Но если бы грозный Генрих (почему это палачей часто зовут Генрихами? Ведь и Гиммлер, чем-то, кстати, похожий на Ягоду, был Генрихом). Так вот, если бы Ягода знал, что ждет его в недалеком будущем, он бы мог использовать подвернувшийся момент, чтобы попытаться устранить Хозяина. А хозяин, глядя на шинель Ягоды, нащупывая взглядом самое убойное место, почему-то повторял: «Погоды… Я — года… Погоды… Я-го-да!»

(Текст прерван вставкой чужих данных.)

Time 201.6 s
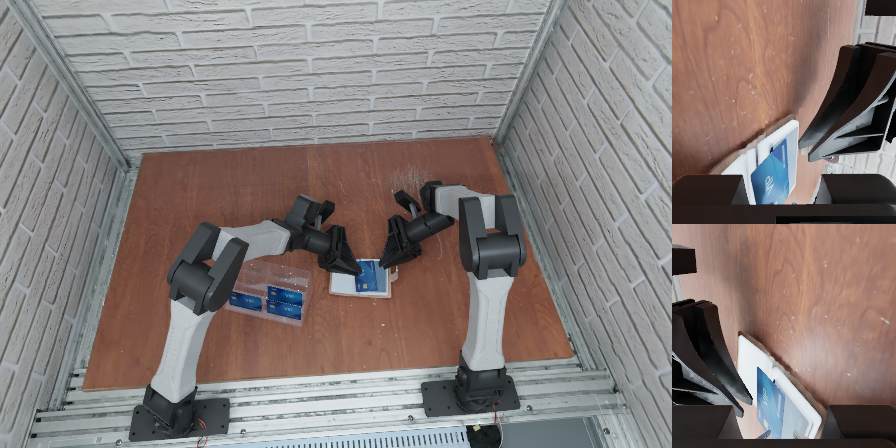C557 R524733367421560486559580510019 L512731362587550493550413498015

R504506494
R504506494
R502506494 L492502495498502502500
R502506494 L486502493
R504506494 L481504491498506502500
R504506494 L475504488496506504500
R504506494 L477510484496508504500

Вызванный в кабинет Кирова, а точнее, приволоченный под руки большеголовый и длиннорукий дегенерат Николаев, похоже, даже не узнал, кто перед ним. Дико вращая глазами, он только перепуганно таращился и бормотал: «Что я наделал… Что я наделал!» (Николаеву Медведем и Запорожцем строго-настрого было приказано изображать убийцу-одиночку или даже сумасшедшего.)
Были наготове и доктора, которые могли подтвердить его «невменяемость».
— Зачэм ти, цволоч, убыл Кырова?! — Сталин не мог сдержать гнев и сапогом пнул повалившегося на колени убийцу.
— Отвечай товарищу Сталину! — заорал Ежов. — Отвечай!!
— Я… Я… Я… Они… Они… Они… — бормотал дегенерат, давясь слезами и слюной. — Я… Я… Я… Они… Они..
— КТО ОНЫ? — рявкнул Сталин.
Николаев попытался показать на Медведя, но державшие его конвоиры дернули его так, что голова Николаева болтанулась, как у тряпичной куклы.